There's a sound like stone jaws ripping through steel, louder than anything Casey's ever heard, and they're spinning out of control, everything screaming and tipping off-center as Casey scrabbles desperately at the wheel, trying to right them again.
He wishes the feeling weren't so familiar.
The road whips beneath him in a snaking blur, the Kraang-enhanced engine shooting purple sparks and humming ominously like an overloaded transformer. The accelerator is maxed out, the eye of the turbo boost glaring at him accusingly, but Donnie had said to save it as a last resort. They hadn't had a chance to test out the modifications they'd made to the fuel system, and despite Donnie's blasé assurances to the rest of the gang it's just as likely to blow up and take Casey Jones with it as it is to shoot him off the edge of the mountain road and into fucking outer space.
The hulking thing ahead of him shifts gears, the sound of it nauseatingly organic, and that brief hiccup in speed is all Casey needs to catch up.
He rams into the back fender hard enough to make Doc squawk and flap angrily back in her cage. The monster wearing Donnie's face howls with glee.
(Donnie's phone had still been on when it swallowed him, the sounds of crunching bone and hoarse screaming and something Casey would only recognize afterwards as metal pushing through flesh made all the more horrible by the faintly tinny reception.)
Speed Demon shakes him loose, tires squealing as it weaves back and forth across the road.

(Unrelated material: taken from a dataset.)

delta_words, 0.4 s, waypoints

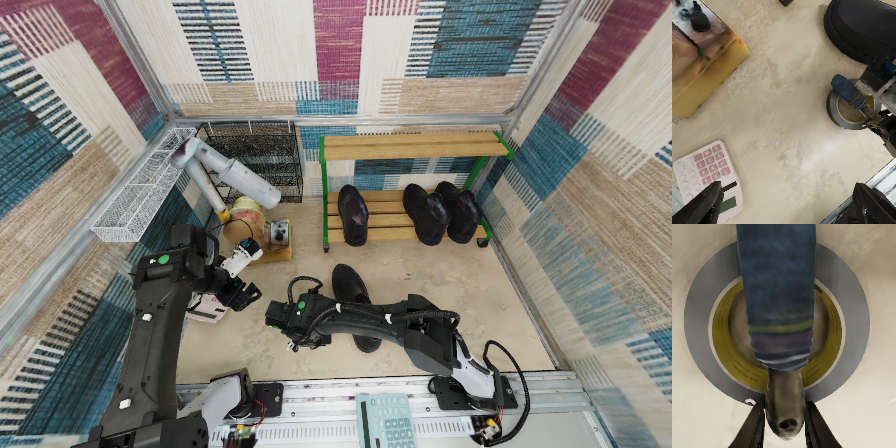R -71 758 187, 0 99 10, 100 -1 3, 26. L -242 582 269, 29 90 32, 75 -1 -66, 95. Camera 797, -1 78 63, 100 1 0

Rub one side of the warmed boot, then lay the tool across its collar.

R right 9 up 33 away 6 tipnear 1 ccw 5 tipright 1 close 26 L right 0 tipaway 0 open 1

Through sheer force of will, Casey edges the Turtle Racer up the seemingly endless six feet needed to ram the purple bumper again.

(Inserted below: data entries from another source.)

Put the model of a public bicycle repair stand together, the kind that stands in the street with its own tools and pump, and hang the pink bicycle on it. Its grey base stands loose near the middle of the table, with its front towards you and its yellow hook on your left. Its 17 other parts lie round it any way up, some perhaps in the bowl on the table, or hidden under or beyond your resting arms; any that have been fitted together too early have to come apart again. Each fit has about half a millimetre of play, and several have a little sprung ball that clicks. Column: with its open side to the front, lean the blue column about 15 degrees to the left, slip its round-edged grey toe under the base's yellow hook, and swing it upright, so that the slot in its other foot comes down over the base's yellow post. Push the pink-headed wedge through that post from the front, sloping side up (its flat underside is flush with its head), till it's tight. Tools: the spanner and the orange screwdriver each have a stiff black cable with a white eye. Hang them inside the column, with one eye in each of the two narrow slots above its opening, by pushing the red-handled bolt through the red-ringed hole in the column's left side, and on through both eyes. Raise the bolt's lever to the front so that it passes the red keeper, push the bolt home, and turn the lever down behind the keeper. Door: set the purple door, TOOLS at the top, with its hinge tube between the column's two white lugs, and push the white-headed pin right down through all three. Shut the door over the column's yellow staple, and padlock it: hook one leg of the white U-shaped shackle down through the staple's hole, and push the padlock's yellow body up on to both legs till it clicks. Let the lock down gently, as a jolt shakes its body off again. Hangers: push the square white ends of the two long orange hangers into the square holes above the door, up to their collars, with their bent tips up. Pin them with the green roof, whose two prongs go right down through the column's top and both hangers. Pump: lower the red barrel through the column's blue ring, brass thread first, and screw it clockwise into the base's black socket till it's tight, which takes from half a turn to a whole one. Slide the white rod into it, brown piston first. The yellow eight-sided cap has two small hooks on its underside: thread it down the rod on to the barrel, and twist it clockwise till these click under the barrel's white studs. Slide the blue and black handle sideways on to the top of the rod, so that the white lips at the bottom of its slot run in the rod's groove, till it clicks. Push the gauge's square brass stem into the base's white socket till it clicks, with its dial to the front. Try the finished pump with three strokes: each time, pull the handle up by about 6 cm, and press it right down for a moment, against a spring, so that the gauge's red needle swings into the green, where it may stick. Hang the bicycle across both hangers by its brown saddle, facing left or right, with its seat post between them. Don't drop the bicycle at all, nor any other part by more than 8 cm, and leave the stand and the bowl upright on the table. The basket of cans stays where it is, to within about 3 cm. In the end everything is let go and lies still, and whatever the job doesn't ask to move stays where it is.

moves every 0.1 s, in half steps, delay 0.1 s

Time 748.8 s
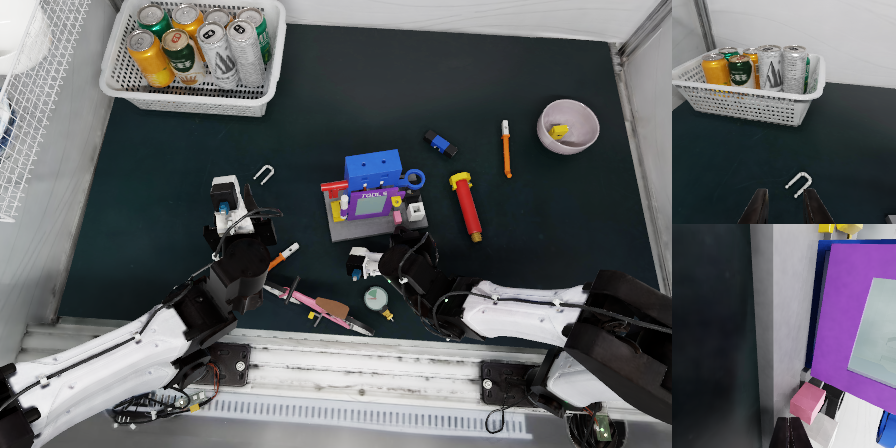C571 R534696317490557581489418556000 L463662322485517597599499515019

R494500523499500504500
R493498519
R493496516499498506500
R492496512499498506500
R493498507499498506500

"Give him back, you stupid fuck!" There's wind in his hair, cold against his sweat-damp skin despite the day's bright spring warmth, and he can feel his terrified pulse pounding all the way down to his fingertips. "He's not yours, give him back!"
As the race winds on he screams more things, desperate things, things too raw to remember word-for-word or ever admit to in the quiet of the farmhouse. Things his own ears aren't ready to hear.
Luckily, the wind rips them all away, scatters them broken across the asphalt as a senseless string of consonants.
Only much, much later, when the roads are safe again and Donnie is bent low over the kitchen table, quiet and too exhausted to flirt as April and Leo carefully patch the ragged holes left behind where mutagenic spark plugs pushed through his shell, does Casey put two and two and pi together.
He slips off to the barn, where he stands for a long time staring down into the open-air interior that's too dangerous for Donnie to drive, even in the dark of night. Too exposed.
Casey's lips pull back in an involuntary snarl, jaw and arms still aching from his white-knuckled drive. He kicks at the driver's side door. Kicks it again. Slams his foot over and over against the dull black metal until the smug face of the flaming spray-painted skull decorating it is nothing more than a dented hollow.
There are some things that—no matter how much he wants otherwise—Casey Jones can't do. He just can't.
(His dad hadn't asked any questions when Casey came home battered and bruised from his first fight with Raphael. He hadn't needed to.
"You're too much like your mom for your own good sometimes," he'd said, voice almost as rough as his broom-calloused hands, but his grip had been gentle, gentle as he tilted Casey's aching face back towards the light.)
The door sticks when he tries to open it again. Donatello is going to complain bitterly about having to help him fix it.
Casey's not sure if that makes him feel better or worse.